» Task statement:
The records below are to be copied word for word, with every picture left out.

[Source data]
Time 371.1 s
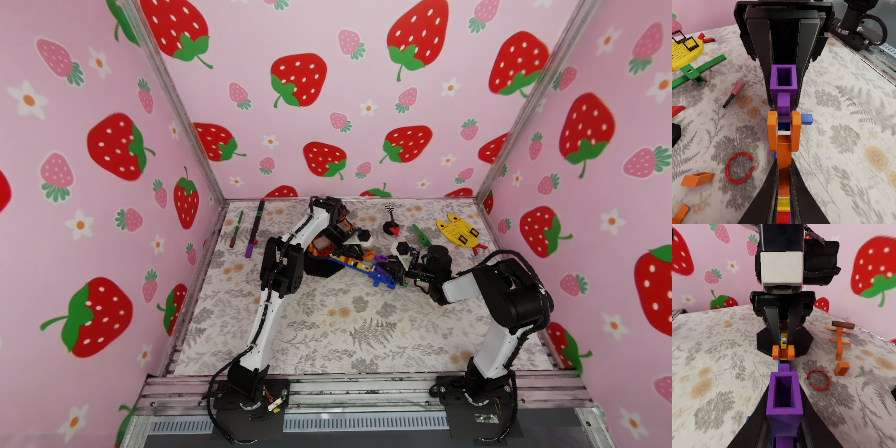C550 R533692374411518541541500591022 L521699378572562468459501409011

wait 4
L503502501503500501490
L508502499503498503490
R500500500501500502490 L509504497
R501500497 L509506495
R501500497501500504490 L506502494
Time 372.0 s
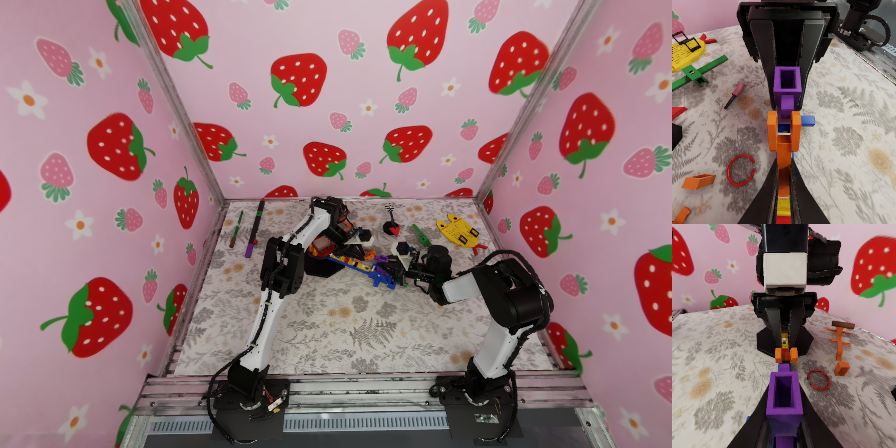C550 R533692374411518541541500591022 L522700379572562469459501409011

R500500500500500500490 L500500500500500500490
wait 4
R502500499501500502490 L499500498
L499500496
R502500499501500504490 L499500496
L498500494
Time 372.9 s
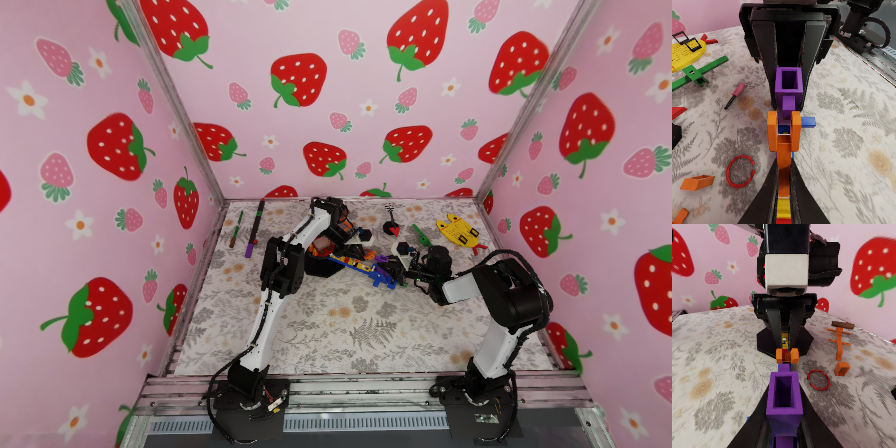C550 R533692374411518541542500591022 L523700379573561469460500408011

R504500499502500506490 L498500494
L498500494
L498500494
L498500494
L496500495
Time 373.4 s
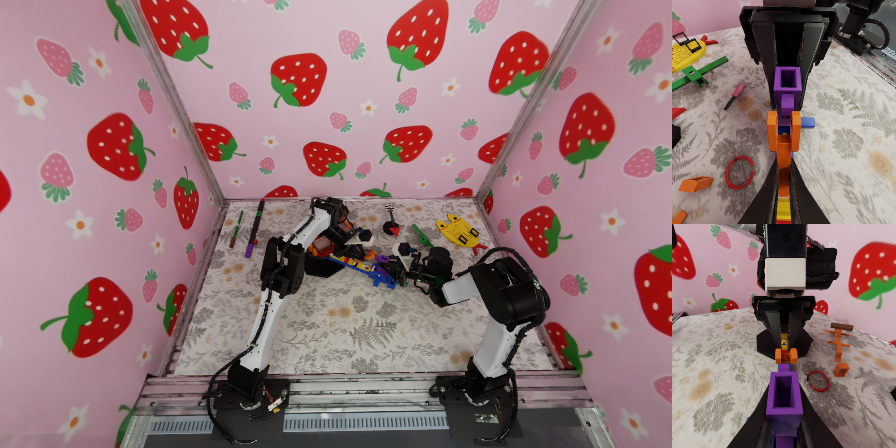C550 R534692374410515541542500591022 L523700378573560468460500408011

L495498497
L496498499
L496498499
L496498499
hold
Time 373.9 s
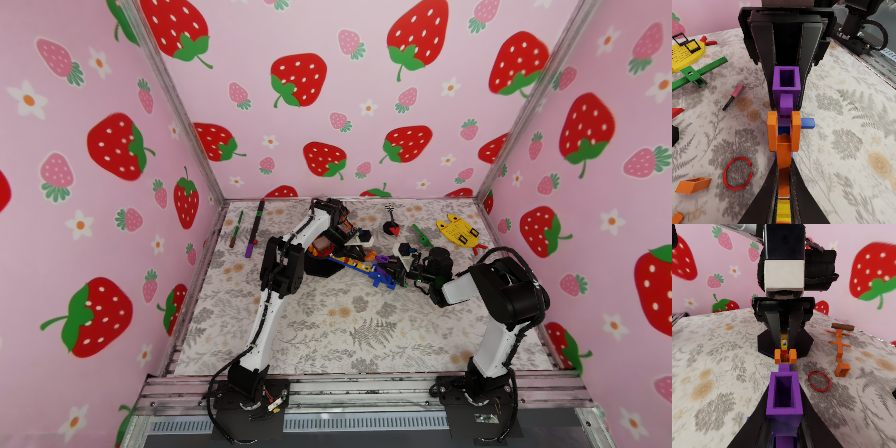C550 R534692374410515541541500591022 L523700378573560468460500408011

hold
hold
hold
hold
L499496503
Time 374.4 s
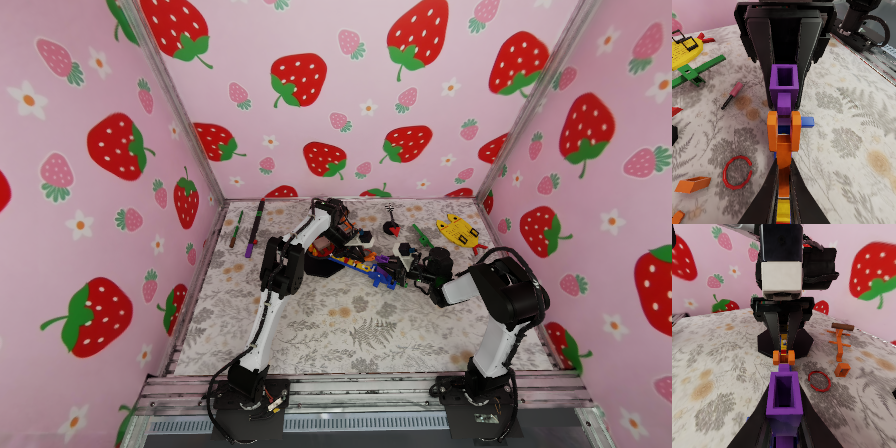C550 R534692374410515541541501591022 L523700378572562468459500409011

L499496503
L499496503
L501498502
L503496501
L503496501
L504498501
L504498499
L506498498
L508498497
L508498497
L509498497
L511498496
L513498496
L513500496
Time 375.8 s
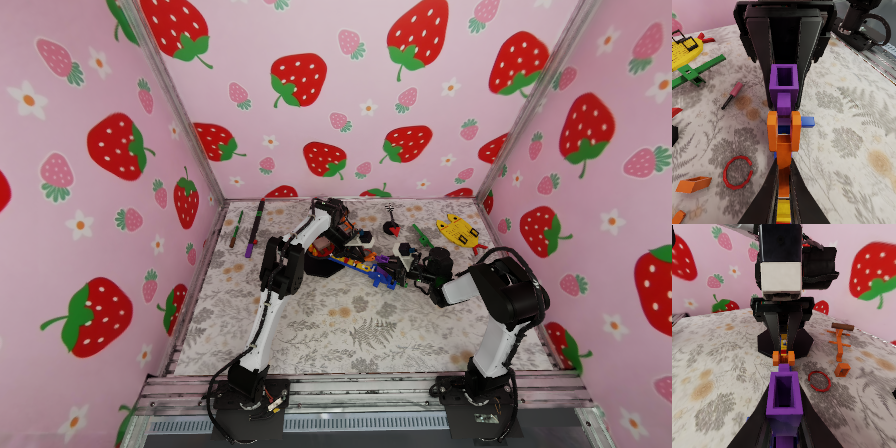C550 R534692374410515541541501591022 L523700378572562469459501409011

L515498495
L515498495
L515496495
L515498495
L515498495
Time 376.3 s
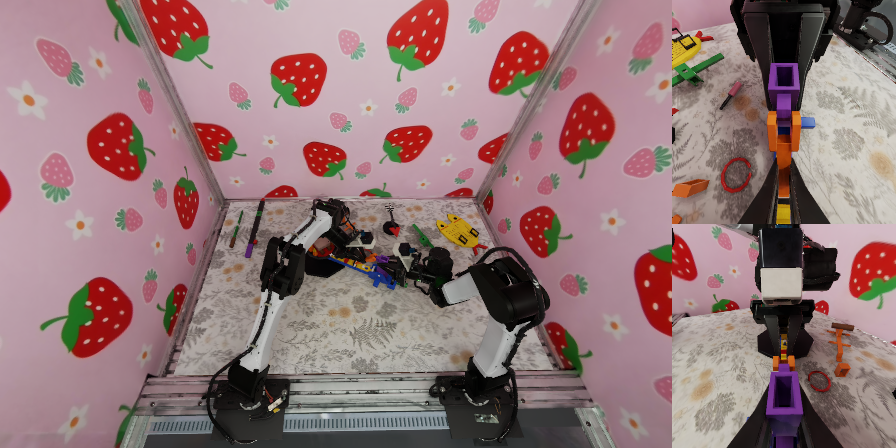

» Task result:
Time 371.1 s
C550 R533692374411518541541500591022 L521699378572562468459501409011

wait 4
L503502501503500501490
L508502499503498503490
R500500500501500502490 L509504497
R501500497 L509506495
R501500497501500504490 L506502494
Time 372.0 s
C550 R533692374411518541541500591022 L522700379572562469459501409011

R500500500500500500490 L500500500500500500490
wait 4
R502500499501500502490 L499500498
L499500496
R502500499501500504490 L499500496
L498500494
Time 372.9 s
C550 R533692374411518541542500591022 L523700379573561469460500408011

R504500499502500506490 L498500494
L498500494
L498500494
L498500494
L496500495
Time 373.4 s
C550 R534692374410515541542500591022 L523700378573560468460500408011

L495498497
L496498499
L496498499
L496498499
hold
Time 373.9 s
C550 R534692374410515541541500591022 L523700378573560468460500408011

hold
hold
hold
hold
L499496503
Time 374.4 s
C550 R534692374410515541541501591022 L523700378572562468459500409011

L499496503
L499496503
L501498502
L503496501
L503496501
L504498501
L504498499
L506498498
L508498497
L508498497
L509498497
L511498496
L513498496
L513500496
Time 375.8 s
C550 R534692374410515541541501591022 L523700378572562469459501409011

L515498495
L515498495
L515496495
L515498495
L515498495
Time 376.3 s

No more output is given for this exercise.